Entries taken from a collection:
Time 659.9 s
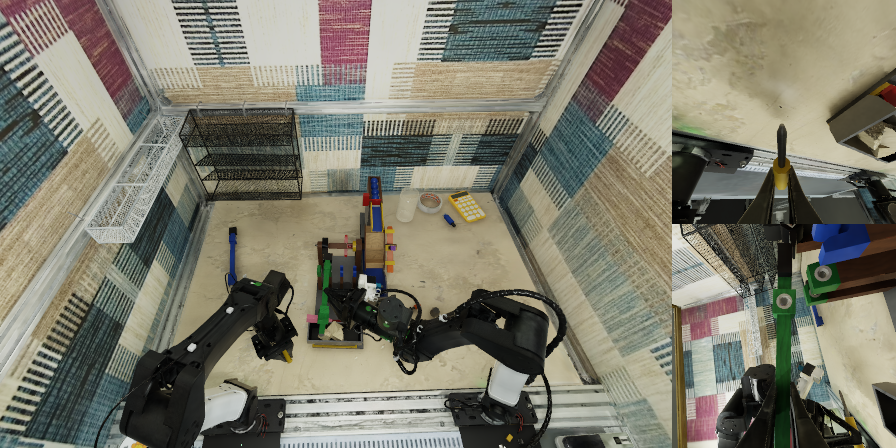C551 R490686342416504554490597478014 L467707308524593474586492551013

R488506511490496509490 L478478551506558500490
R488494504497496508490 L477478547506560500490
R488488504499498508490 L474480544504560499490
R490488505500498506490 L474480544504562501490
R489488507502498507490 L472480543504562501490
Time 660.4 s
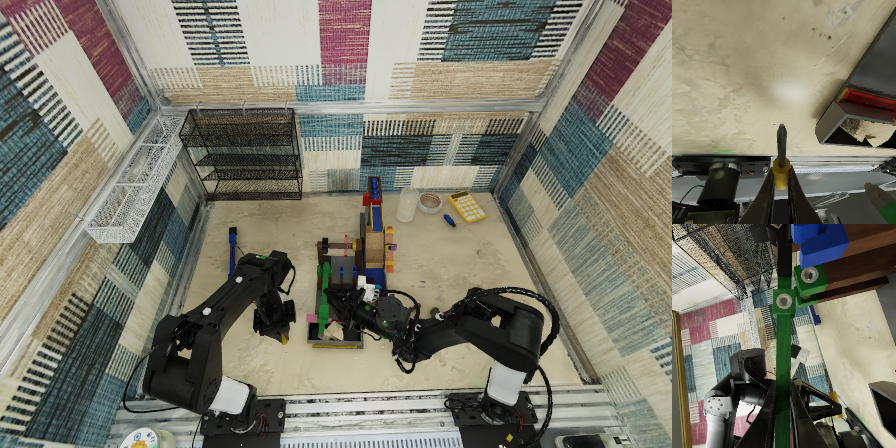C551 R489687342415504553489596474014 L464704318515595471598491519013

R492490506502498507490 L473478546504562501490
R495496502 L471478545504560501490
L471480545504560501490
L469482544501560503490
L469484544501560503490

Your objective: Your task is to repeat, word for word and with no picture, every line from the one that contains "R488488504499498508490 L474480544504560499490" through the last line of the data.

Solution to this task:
R488488504499498508490 L474480544504560499490
R490488505500498506490 L474480544504562501490
R489488507502498507490 L472480543504562501490
Time 660.4 s
C551 R489687342415504553489596474014 L464704318515595471598491519013

R492490506502498507490 L473478546504562501490
R495496502 L471478545504560501490
L471480545504560501490
L469482544501560503490
L469484544501560503490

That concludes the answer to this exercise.